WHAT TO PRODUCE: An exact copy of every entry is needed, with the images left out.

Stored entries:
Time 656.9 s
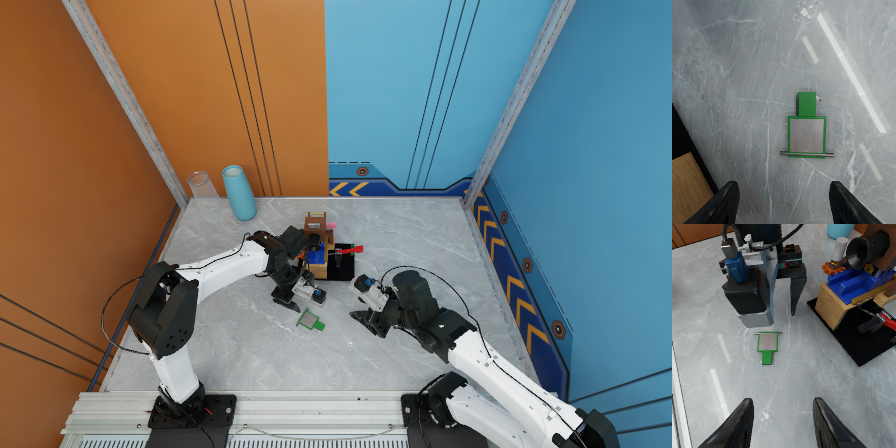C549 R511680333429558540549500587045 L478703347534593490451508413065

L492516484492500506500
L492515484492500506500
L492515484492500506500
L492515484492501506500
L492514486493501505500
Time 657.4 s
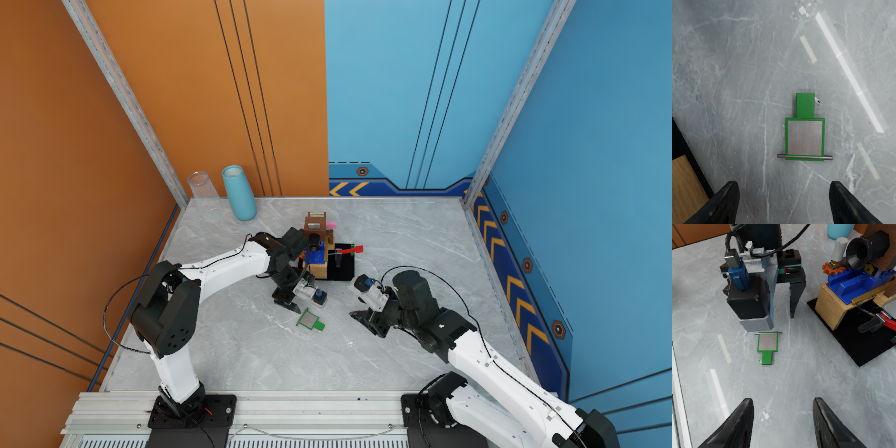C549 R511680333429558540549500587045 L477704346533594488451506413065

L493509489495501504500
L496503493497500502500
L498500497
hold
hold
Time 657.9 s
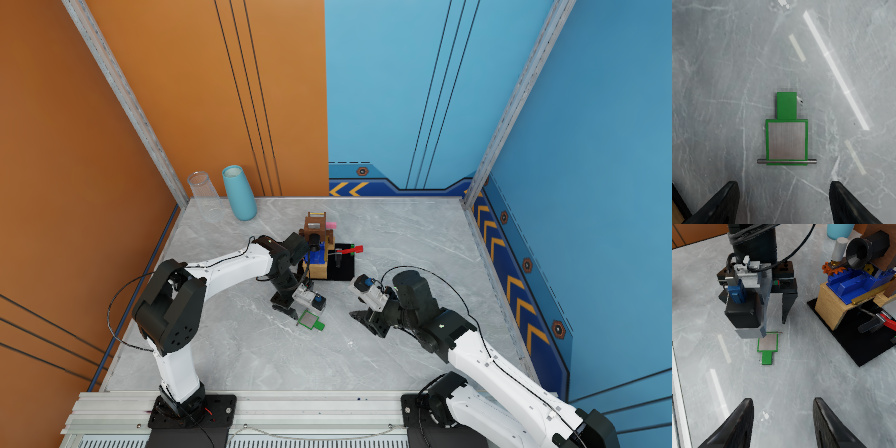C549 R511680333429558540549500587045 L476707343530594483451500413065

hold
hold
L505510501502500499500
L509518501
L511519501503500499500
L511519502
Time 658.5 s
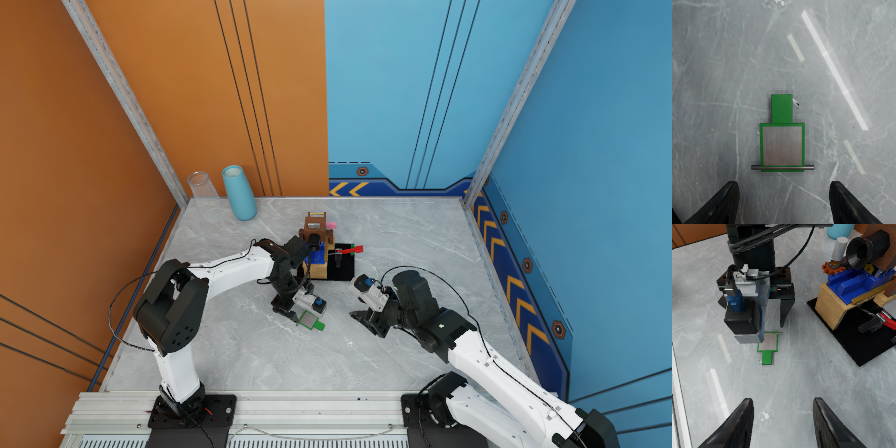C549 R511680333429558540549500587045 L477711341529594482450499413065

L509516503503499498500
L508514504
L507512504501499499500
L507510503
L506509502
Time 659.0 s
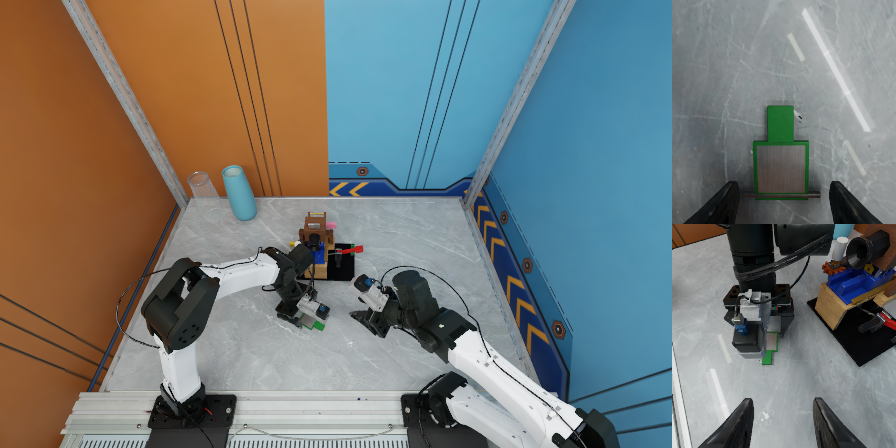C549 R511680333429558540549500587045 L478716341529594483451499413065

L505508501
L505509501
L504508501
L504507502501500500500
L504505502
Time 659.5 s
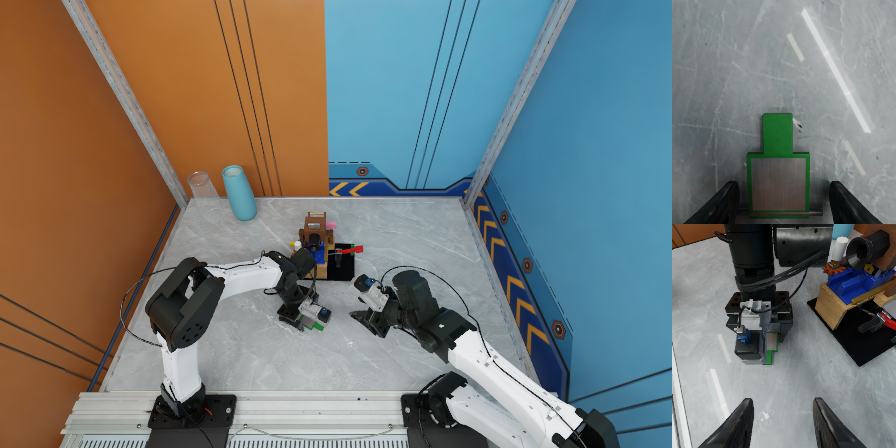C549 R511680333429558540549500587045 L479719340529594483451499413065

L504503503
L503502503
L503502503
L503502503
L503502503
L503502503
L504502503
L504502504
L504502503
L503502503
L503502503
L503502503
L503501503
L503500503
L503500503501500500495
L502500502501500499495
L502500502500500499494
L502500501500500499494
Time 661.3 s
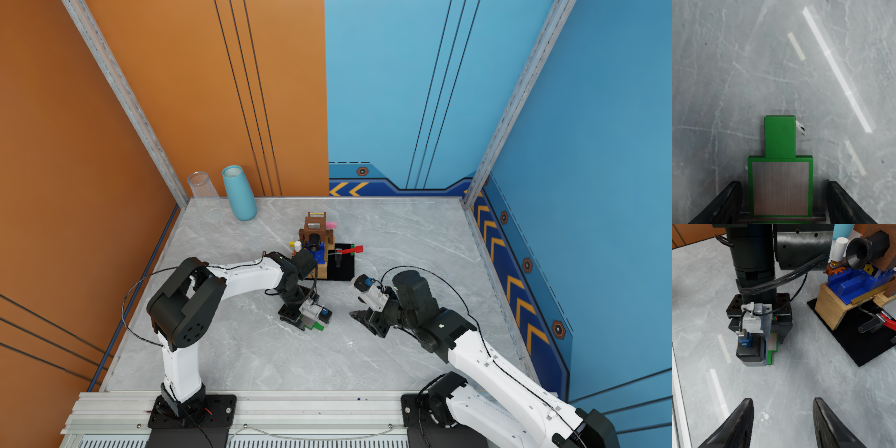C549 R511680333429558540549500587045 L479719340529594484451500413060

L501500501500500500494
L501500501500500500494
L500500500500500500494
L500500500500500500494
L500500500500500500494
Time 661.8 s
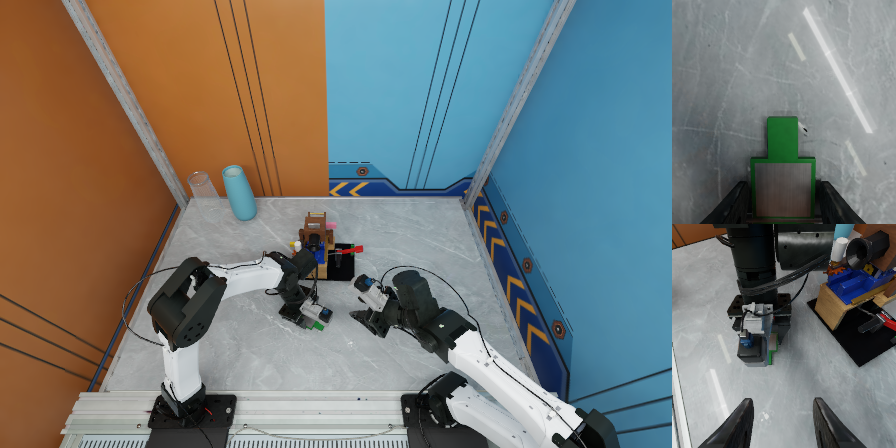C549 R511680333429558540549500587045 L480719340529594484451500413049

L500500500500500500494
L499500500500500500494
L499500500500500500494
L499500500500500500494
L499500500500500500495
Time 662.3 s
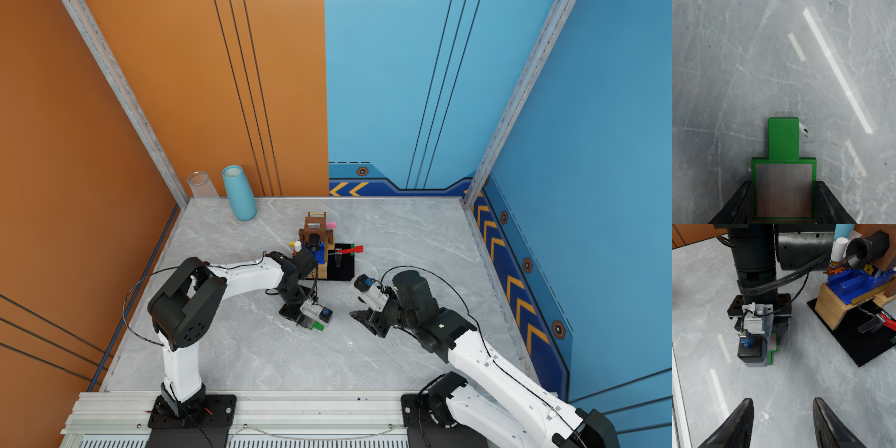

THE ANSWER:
Time 656.9 s
C549 R511680333429558540549500587045 L478703347534593490451508413065

L492516484492500506500
L492515484492500506500
L492515484492500506500
L492515484492501506500
L492514486493501505500
Time 657.4 s
C549 R511680333429558540549500587045 L477704346533594488451506413065

L493509489495501504500
L496503493497500502500
L498500497
hold
hold
Time 657.9 s
C549 R511680333429558540549500587045 L476707343530594483451500413065

hold
hold
L505510501502500499500
L509518501
L511519501503500499500
L511519502
Time 658.5 s
C549 R511680333429558540549500587045 L477711341529594482450499413065

L509516503503499498500
L508514504
L507512504501499499500
L507510503
L506509502
Time 659.0 s
C549 R511680333429558540549500587045 L478716341529594483451499413065

L505508501
L505509501
L504508501
L504507502501500500500
L504505502
Time 659.5 s
C549 R511680333429558540549500587045 L479719340529594483451499413065

L504503503
L503502503
L503502503
L503502503
L503502503
L503502503
L504502503
L504502504
L504502503
L503502503
L503502503
L503502503
L503501503
L503500503
L503500503501500500495
L502500502501500499495
L502500502500500499494
L502500501500500499494
Time 661.3 s
C549 R511680333429558540549500587045 L479719340529594484451500413060

L501500501500500500494
L501500501500500500494
L500500500500500500494
L500500500500500500494
L500500500500500500494
Time 661.8 s
C549 R511680333429558540549500587045 L480719340529594484451500413049

L500500500500500500494
L499500500500500500494
L499500500500500500494
L499500500500500500494
L499500500500500500495
Time 662.3 s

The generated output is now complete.